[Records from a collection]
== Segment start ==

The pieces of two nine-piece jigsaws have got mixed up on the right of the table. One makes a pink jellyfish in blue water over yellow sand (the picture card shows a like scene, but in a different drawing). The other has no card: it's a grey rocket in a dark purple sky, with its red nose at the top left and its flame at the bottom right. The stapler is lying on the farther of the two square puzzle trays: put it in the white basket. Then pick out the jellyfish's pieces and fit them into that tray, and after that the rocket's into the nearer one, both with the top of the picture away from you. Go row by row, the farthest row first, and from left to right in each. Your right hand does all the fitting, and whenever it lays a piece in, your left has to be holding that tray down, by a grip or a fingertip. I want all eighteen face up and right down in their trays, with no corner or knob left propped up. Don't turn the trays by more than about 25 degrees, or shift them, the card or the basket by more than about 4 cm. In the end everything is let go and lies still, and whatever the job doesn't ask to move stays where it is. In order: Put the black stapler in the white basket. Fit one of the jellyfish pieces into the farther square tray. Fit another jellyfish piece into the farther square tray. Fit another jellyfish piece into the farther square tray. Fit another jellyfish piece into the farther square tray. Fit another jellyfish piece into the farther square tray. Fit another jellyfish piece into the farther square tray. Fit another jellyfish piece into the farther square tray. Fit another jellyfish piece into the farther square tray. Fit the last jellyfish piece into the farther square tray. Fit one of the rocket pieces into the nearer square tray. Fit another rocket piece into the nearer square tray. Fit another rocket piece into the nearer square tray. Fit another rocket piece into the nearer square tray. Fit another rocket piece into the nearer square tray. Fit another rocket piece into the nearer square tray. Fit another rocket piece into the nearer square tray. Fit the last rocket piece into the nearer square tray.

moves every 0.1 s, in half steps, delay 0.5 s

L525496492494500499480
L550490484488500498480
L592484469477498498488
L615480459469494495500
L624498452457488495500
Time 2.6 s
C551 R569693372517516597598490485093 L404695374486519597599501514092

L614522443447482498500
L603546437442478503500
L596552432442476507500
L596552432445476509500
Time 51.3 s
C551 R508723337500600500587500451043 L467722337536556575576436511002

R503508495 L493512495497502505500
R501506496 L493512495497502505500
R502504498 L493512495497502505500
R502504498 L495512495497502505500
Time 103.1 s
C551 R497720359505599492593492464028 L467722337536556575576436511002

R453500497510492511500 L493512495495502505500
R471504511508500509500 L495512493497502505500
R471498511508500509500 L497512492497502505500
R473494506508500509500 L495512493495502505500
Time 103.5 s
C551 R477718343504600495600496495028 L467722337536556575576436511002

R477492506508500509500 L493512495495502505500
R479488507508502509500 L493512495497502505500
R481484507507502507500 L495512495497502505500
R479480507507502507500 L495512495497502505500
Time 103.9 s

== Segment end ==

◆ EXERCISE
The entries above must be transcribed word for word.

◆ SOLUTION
The pieces of two nine-piece jigsaws have got mixed up on the right of the table. One makes a pink jellyfish in blue water over yellow sand (the picture card shows a like scene, but in a different drawing). The other has no card: it's a grey rocket in a dark purple sky, with its red nose at the top left and its flame at the bottom right. The stapler is lying on the farther of the two square puzzle trays: put it in the white basket. Then pick out the jellyfish's pieces and fit them into that tray, and after that the rocket's into the nearer one, both with the top of the picture away from you. Go row by row, the farthest row first, and from left to right in each. Your right hand does all the fitting, and whenever it lays a piece in, your left has to be holding that tray down, by a grip or a fingertip. I want all eighteen face up and right down in their trays, with no corner or knob left propped up. Don't turn the trays by more than about 25 degrees, or shift them, the card or the basket by more than about 4 cm. In the end everything is let go and lies still, and whatever the job doesn't ask to move stays where it is. In order: Put the black stapler in the white basket. Fit one of the jellyfish pieces into the farther square tray. Fit another jellyfish piece into the farther square tray. Fit another jellyfish piece into the farther square tray. Fit another jellyfish piece into the farther square tray. Fit another jellyfish piece into the farther square tray. Fit another jellyfish piece into the farther square tray. Fit another jellyfish piece into the farther square tray. Fit another jellyfish piece into the farther square tray. Fit the last jellyfish piece into the farther square tray. Fit one of the rocket pieces into the nearer square tray. Fit another rocket piece into the nearer square tray. Fit another rocket piece into the nearer square tray. Fit another rocket piece into the nearer square tray. Fit another rocket piece into the nearer square tray. Fit another rocket piece into the nearer square tray. Fit another rocket piece into the nearer square tray. Fit the last rocket piece into the nearer square tray.

moves every 0.1 s, in half steps, delay 0.5 s

L525496492494500499480
L550490484488500498480
L592484469477498498488
L615480459469494495500
L624498452457488495500
Time 2.6 s
C551 R569693372517516597598490485093 L404695374486519597599501514092

L614522443447482498500
L603546437442478503500
L596552432442476507500
L596552432445476509500
Time 51.3 s
C551 R508723337500600500587500451043 L467722337536556575576436511002

R503508495 L493512495497502505500
R501506496 L493512495497502505500
R502504498 L493512495497502505500
R502504498 L495512495497502505500
Time 103.1 s
C551 R497720359505599492593492464028 L467722337536556575576436511002

R453500497510492511500 L493512495495502505500
R471504511508500509500 L495512493497502505500
R471498511508500509500 L497512492497502505500
R473494506508500509500 L495512493495502505500
Time 103.5 s
C551 R477718343504600495600496495028 L467722337536556575576436511002

R477492506508500509500 L493512495495502505500
R479488507508502509500 L493512495497502505500
R481484507507502507500 L495512495497502505500
R479480507507502507500 L495512495497502505500
Time 103.9 s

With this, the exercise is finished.